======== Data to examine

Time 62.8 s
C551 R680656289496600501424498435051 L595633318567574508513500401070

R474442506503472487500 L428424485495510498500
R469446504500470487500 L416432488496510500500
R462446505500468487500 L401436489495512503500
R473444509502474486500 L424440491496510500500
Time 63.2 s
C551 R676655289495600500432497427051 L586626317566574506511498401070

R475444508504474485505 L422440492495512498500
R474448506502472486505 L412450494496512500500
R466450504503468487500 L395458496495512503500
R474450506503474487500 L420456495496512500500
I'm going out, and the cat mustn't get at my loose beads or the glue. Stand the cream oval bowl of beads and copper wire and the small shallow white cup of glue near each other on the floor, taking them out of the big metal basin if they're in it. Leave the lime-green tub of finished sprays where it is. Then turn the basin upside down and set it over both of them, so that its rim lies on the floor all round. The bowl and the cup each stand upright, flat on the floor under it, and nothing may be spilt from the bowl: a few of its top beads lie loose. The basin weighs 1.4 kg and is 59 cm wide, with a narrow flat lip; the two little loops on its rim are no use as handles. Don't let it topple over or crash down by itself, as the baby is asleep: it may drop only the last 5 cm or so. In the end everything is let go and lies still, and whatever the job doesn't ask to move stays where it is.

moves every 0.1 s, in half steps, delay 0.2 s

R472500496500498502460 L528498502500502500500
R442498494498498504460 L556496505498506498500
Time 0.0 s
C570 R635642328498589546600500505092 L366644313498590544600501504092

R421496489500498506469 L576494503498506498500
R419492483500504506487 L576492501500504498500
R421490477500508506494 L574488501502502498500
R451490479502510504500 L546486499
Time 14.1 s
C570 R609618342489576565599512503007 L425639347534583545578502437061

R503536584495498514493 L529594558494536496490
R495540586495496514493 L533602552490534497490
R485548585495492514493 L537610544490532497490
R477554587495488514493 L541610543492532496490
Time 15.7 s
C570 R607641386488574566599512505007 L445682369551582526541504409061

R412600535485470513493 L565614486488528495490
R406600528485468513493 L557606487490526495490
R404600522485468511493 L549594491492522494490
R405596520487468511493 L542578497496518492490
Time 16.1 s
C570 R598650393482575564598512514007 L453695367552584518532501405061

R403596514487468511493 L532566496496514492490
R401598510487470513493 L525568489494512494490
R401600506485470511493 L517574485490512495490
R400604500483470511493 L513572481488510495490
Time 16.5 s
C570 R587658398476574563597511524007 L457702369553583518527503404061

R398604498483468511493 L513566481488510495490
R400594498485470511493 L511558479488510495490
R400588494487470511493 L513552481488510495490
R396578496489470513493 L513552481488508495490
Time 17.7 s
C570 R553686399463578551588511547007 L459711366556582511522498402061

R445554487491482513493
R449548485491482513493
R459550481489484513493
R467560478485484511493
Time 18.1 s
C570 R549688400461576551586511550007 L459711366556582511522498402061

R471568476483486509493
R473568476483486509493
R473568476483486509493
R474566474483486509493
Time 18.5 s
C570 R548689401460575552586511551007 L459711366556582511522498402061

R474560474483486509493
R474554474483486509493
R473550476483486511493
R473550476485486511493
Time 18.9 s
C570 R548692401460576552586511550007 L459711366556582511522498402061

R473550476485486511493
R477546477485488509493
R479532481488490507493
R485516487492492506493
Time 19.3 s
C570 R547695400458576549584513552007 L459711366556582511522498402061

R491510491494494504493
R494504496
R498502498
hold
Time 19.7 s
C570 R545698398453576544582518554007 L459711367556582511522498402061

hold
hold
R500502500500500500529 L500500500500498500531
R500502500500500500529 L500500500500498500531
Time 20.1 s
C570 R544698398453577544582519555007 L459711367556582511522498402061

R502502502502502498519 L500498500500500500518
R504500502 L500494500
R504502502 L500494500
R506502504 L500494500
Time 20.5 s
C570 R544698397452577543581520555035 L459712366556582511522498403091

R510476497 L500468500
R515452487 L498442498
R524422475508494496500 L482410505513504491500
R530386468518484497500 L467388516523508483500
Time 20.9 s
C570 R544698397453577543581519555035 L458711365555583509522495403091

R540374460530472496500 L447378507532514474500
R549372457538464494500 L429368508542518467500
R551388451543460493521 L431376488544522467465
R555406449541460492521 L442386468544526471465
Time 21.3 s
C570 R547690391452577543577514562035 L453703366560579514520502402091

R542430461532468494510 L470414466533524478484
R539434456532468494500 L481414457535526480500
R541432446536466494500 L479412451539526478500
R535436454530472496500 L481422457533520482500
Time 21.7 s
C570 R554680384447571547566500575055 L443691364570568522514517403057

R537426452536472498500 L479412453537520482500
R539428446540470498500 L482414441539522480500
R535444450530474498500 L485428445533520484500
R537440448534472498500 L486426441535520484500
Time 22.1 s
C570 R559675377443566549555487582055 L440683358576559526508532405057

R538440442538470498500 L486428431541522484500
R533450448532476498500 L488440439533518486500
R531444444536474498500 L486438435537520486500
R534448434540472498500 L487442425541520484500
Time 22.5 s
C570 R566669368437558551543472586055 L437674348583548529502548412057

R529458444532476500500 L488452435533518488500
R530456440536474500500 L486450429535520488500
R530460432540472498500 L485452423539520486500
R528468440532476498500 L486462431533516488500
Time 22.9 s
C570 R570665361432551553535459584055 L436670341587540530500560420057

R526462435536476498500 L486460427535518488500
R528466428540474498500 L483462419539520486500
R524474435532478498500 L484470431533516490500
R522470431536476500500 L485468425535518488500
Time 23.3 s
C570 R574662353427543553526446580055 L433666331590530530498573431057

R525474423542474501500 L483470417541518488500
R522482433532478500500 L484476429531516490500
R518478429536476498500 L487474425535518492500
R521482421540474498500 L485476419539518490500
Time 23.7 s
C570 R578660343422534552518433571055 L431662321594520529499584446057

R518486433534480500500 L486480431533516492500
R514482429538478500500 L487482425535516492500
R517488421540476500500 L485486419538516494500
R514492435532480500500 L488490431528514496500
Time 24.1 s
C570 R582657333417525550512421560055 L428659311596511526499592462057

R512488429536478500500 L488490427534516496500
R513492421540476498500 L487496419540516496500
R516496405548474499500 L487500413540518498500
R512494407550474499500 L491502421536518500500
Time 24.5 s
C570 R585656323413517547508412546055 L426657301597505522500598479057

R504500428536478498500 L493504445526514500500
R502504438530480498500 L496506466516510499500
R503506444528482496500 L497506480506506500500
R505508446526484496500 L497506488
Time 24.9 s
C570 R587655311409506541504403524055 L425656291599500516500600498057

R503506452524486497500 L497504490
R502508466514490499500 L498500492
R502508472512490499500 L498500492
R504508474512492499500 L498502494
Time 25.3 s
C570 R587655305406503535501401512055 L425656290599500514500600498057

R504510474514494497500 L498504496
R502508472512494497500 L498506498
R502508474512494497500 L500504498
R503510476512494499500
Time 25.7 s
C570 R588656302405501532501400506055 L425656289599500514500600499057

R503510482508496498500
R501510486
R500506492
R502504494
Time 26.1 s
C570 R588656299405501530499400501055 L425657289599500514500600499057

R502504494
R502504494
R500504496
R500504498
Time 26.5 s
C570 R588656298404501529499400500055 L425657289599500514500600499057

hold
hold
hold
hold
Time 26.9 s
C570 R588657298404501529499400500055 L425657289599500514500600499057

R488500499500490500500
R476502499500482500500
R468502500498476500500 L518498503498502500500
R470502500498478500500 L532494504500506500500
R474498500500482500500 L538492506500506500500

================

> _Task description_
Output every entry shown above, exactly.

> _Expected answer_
Time 62.8 s
C551 R680656289496600501424498435051 L595633318567574508513500401070

R474442506503472487500 L428424485495510498500
R469446504500470487500 L416432488496510500500
R462446505500468487500 L401436489495512503500
R473444509502474486500 L424440491496510500500
Time 63.2 s
C551 R676655289495600500432497427051 L586626317566574506511498401070

R475444508504474485505 L422440492495512498500
R474448506502472486505 L412450494496512500500
R466450504503468487500 L395458496495512503500
R474450506503474487500 L420456495496512500500
I'm going out, and the cat mustn't get at my loose beads or the glue. Stand the cream oval bowl of beads and copper wire and the small shallow white cup of glue near each other on the floor, taking them out of the big metal basin if they're in it. Leave the lime-green tub of finished sprays where it is. Then turn the basin upside down and set it over both of them, so that its rim lies on the floor all round. The bowl and the cup each stand upright, flat on the floor under it, and nothing may be spilt from the bowl: a few of its top beads lie loose. The basin weighs 1.4 kg and is 59 cm wide, with a narrow flat lip; the two little loops on its rim are no use as handles. Don't let it topple over or crash down by itself, as the baby is asleep: it may drop only the last 5 cm or so. In the end everything is let go and lies still, and whatever the job doesn't ask to move stays where it is.

moves every 0.1 s, in half steps, delay 0.2 s

R472500496500498502460 L528498502500502500500
R442498494498498504460 L556496505498506498500
Time 0.0 s
C570 R635642328498589546600500505092 L366644313498590544600501504092

R421496489500498506469 L576494503498506498500
R419492483500504506487 L576492501500504498500
R421490477500508506494 L574488501502502498500
R451490479502510504500 L546486499
Time 14.1 s
C570 R609618342489576565599512503007 L425639347534583545578502437061

R503536584495498514493 L529594558494536496490
R495540586495496514493 L533602552490534497490
R485548585495492514493 L537610544490532497490
R477554587495488514493 L541610543492532496490
Time 15.7 s
C570 R607641386488574566599512505007 L445682369551582526541504409061

R412600535485470513493 L565614486488528495490
R406600528485468513493 L557606487490526495490
R404600522485468511493 L549594491492522494490
R405596520487468511493 L542578497496518492490
Time 16.1 s
C570 R598650393482575564598512514007 L453695367552584518532501405061

R403596514487468511493 L532566496496514492490
R401598510487470513493 L525568489494512494490
R401600506485470511493 L517574485490512495490
R400604500483470511493 L513572481488510495490
Time 16.5 s
C570 R587658398476574563597511524007 L457702369553583518527503404061

R398604498483468511493 L513566481488510495490
R400594498485470511493 L511558479488510495490
R400588494487470511493 L513552481488510495490
R396578496489470513493 L513552481488508495490
Time 17.7 s
C570 R553686399463578551588511547007 L459711366556582511522498402061

R445554487491482513493
R449548485491482513493
R459550481489484513493
R467560478485484511493
Time 18.1 s
C570 R549688400461576551586511550007 L459711366556582511522498402061

R471568476483486509493
R473568476483486509493
R473568476483486509493
R474566474483486509493
Time 18.5 s
C570 R548689401460575552586511551007 L459711366556582511522498402061

R474560474483486509493
R474554474483486509493
R473550476483486511493
R473550476485486511493
Time 18.9 s
C570 R548692401460576552586511550007 L459711366556582511522498402061

R473550476485486511493
R477546477485488509493
R479532481488490507493
R485516487492492506493
Time 19.3 s
C570 R547695400458576549584513552007 L459711366556582511522498402061

R491510491494494504493
R494504496
R498502498
hold
Time 19.7 s
C570 R545698398453576544582518554007 L459711367556582511522498402061

hold
hold
R500502500500500500529 L500500500500498500531
R500502500500500500529 L500500500500498500531
Time 20.1 s
C570 R544698398453577544582519555007 L459711367556582511522498402061

R502502502502502498519 L500498500500500500518
R504500502 L500494500
R504502502 L500494500
R506502504 L500494500
Time 20.5 s
C570 R544698397452577543581520555035 L459712366556582511522498403091

R510476497 L500468500
R515452487 L498442498
R524422475508494496500 L482410505513504491500
R530386468518484497500 L467388516523508483500
Time 20.9 s
C570 R544698397453577543581519555035 L458711365555583509522495403091

R540374460530472496500 L447378507532514474500
R549372457538464494500 L429368508542518467500
R551388451543460493521 L431376488544522467465
R555406449541460492521 L442386468544526471465
Time 21.3 s
C570 R547690391452577543577514562035 L453703366560579514520502402091

R542430461532468494510 L470414466533524478484
R539434456532468494500 L481414457535526480500
R541432446536466494500 L479412451539526478500
R535436454530472496500 L481422457533520482500
Time 21.7 s
C570 R554680384447571547566500575055 L443691364570568522514517403057

R537426452536472498500 L479412453537520482500
R539428446540470498500 L482414441539522480500
R535444450530474498500 L485428445533520484500
R537440448534472498500 L486426441535520484500
Time 22.1 s
C570 R559675377443566549555487582055 L440683358576559526508532405057

R538440442538470498500 L486428431541522484500
R533450448532476498500 L488440439533518486500
R531444444536474498500 L486438435537520486500
R534448434540472498500 L487442425541520484500
Time 22.5 s
C570 R566669368437558551543472586055 L437674348583548529502548412057

R529458444532476500500 L488452435533518488500
R530456440536474500500 L486450429535520488500
R530460432540472498500 L485452423539520486500
R528468440532476498500 L486462431533516488500
Time 22.9 s
C570 R570665361432551553535459584055 L436670341587540530500560420057

R526462435536476498500 L486460427535518488500
R528466428540474498500 L483462419539520486500
R524474435532478498500 L484470431533516490500
R522470431536476500500 L485468425535518488500
Time 23.3 s
C570 R574662353427543553526446580055 L433666331590530530498573431057

R525474423542474501500 L483470417541518488500
R522482433532478500500 L484476429531516490500
R518478429536476498500 L487474425535518492500
R521482421540474498500 L485476419539518490500
Time 23.7 s
C570 R578660343422534552518433571055 L431662321594520529499584446057

R518486433534480500500 L486480431533516492500
R514482429538478500500 L487482425535516492500
R517488421540476500500 L485486419538516494500
R514492435532480500500 L488490431528514496500
Time 24.1 s
C570 R582657333417525550512421560055 L428659311596511526499592462057

R512488429536478500500 L488490427534516496500
R513492421540476498500 L487496419540516496500
R516496405548474499500 L487500413540518498500
R512494407550474499500 L491502421536518500500
Time 24.5 s
C570 R585656323413517547508412546055 L426657301597505522500598479057

R504500428536478498500 L493504445526514500500
R502504438530480498500 L496506466516510499500
R503506444528482496500 L497506480506506500500
R505508446526484496500 L497506488
Time 24.9 s
C570 R587655311409506541504403524055 L425656291599500516500600498057

R503506452524486497500 L497504490
R502508466514490499500 L498500492
R502508472512490499500 L498500492
R504508474512492499500 L498502494
Time 25.3 s
C570 R587655305406503535501401512055 L425656290599500514500600498057

R504510474514494497500 L498504496
R502508472512494497500 L498506498
R502508474512494497500 L500504498
R503510476512494499500
Time 25.7 s
C570 R588656302405501532501400506055 L425656289599500514500600499057

R503510482508496498500
R501510486
R500506492
R502504494
Time 26.1 s
C570 R588656299405501530499400501055 L425657289599500514500600499057

R502504494
R502504494
R500504496
R500504498
Time 26.5 s
C570 R588656298404501529499400500055 L425657289599500514500600499057

hold
hold
hold
hold
Time 26.9 s
C570 R588657298404501529499400500055 L425657289599500514500600499057

R488500499500490500500
R476502499500482500500
R468502500498476500500 L518498503498502500500
R470502500498478500500 L532494504500506500500
R474498500500482500500 L538492506500506500500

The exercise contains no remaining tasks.